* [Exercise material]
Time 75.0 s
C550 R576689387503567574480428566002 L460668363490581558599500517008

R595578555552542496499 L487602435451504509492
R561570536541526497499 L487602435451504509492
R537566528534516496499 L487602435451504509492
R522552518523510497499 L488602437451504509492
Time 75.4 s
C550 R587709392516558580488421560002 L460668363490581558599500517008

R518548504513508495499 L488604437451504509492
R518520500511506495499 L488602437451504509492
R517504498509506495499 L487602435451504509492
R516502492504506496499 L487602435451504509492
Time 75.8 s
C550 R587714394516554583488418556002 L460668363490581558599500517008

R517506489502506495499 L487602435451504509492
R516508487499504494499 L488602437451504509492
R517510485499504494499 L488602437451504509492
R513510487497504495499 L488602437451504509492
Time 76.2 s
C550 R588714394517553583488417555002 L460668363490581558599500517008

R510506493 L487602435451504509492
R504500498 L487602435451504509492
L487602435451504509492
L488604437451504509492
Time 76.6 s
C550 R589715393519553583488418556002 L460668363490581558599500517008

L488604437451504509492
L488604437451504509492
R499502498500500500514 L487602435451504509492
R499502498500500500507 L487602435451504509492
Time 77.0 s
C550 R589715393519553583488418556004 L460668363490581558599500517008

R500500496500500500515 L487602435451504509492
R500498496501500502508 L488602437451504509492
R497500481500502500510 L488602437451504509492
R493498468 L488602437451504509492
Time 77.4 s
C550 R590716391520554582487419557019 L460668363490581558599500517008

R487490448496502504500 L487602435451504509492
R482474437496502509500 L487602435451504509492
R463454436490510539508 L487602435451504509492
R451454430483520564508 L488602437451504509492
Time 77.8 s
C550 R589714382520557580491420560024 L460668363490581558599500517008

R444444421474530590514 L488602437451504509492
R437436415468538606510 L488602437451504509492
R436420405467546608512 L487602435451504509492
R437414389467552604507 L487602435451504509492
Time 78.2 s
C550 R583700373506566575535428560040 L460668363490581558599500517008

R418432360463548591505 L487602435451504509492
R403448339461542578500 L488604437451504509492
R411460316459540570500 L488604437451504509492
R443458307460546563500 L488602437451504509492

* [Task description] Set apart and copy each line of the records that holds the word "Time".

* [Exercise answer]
Time 75.0 s
Time 75.4 s
Time 75.8 s
Time 76.2 s
Time 76.6 s
Time 77.0 s
Time 77.4 s
Time 77.8 s
Time 78.2 s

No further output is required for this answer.